Not that long ago, my neighbour’s car was stolen. Not a very unusual, or even a interesting story. He parked, he went into his house, went to bed, woke up, car was gone. Happens all the time. But until this morning, short of a dramatic, gangland-style car-jacking, I thought you could probably only have your car (or parts thereof) stolen while it was parked.
In 1828, The Traveller’s Oracle; or, Maxims for Locomotion: Containing Precepts for Promoting the Pleasures…of Travellers (which is one of the world’s great titles: I’ve always longed for a ‘Maxim for Locomotion’, I just never knew it) warned those who owned their own carriages that they needed to have them fitted with spikes at the rear if the household did not keep a footman: ‘Do not permit Strangers to place themselves behind your Carriage at any time, or under any pretence whatever’, it sternly warned.

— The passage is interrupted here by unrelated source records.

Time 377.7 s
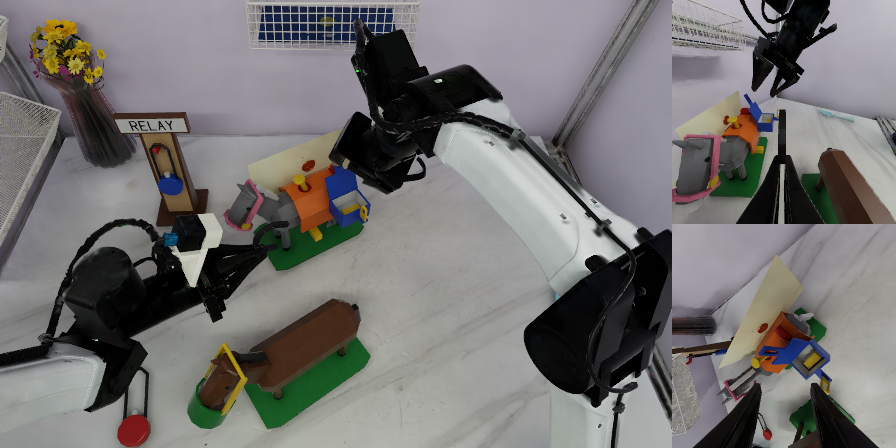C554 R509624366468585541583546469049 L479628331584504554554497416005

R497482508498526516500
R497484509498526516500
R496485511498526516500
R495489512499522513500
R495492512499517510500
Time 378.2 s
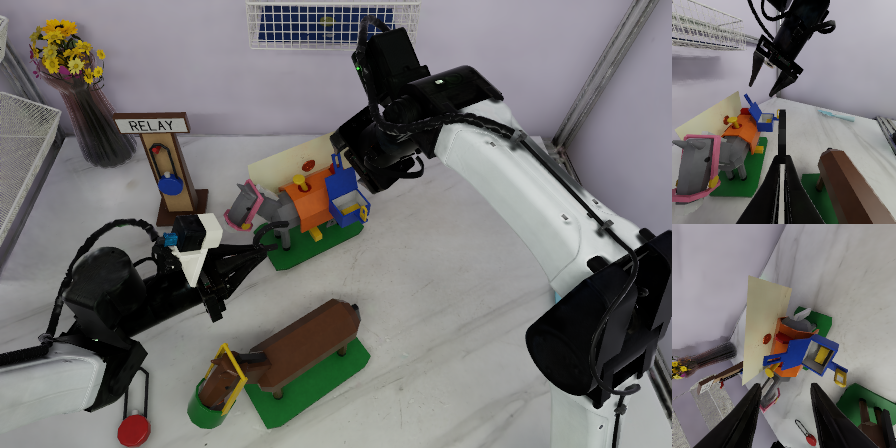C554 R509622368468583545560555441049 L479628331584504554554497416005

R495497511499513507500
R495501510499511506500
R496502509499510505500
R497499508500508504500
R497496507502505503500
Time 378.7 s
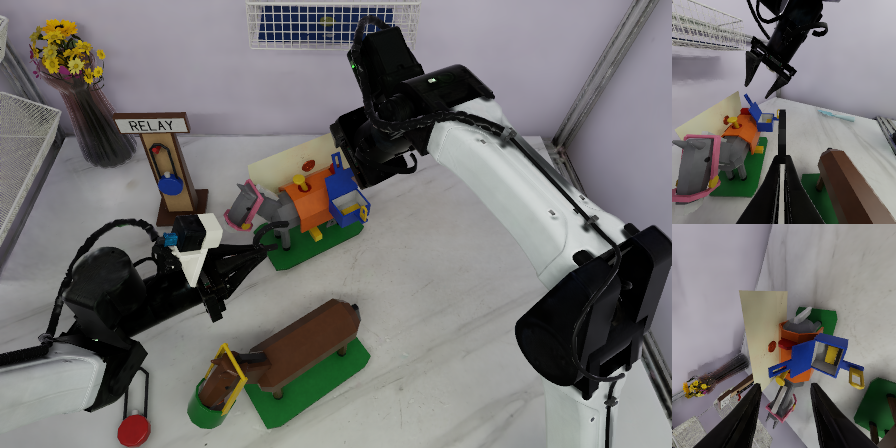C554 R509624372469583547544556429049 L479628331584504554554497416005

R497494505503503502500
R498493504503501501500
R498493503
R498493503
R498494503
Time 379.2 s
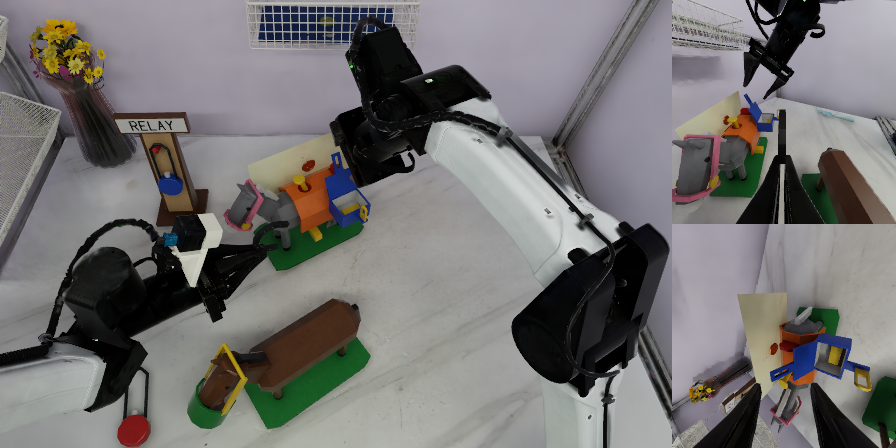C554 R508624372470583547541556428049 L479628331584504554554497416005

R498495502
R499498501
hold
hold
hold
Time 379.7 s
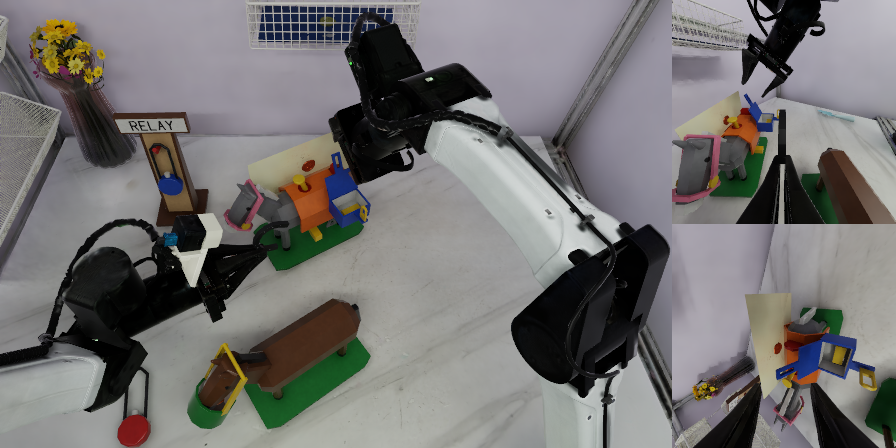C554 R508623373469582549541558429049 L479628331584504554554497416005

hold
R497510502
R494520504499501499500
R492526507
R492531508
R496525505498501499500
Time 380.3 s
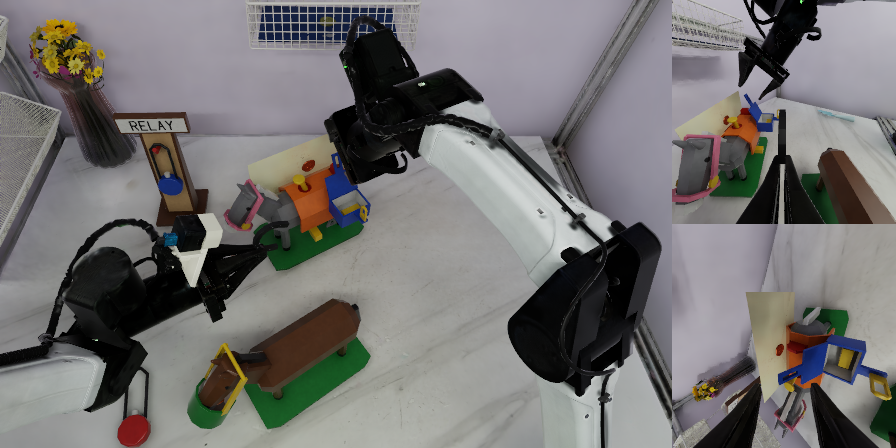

They are either climbing up behind to rob you , or they will steal bits off your carriage while you are on the road, taking the ‘Check Braces, and Footmen’s Holders’ (the lead-strings by which passengers notified the driver they wanted to stop, and the leather straps that the footmen who would normally stand on small steps at the rear held onto). These items could be removed by street-thieves while you were in motion ‘in half the time that your Coachman can put them on’. Therefore, ‘unless you think that two or three outside passengers are ornamental or convenient, or you like to have your Carriage continually surrounded by Crowds of Children, incessantly screaming, “Cut! Cut behind!”’, the ‘Spikes are indispensable’.
It really makes our streets seem astonishingly tame, doesn’t it? No windshield-wipers stolen as you drive down Fleet Street, no children (sorry, Children) shrieking out as you pass them on Madison Avenue, ‘Tear off the chrome strips!’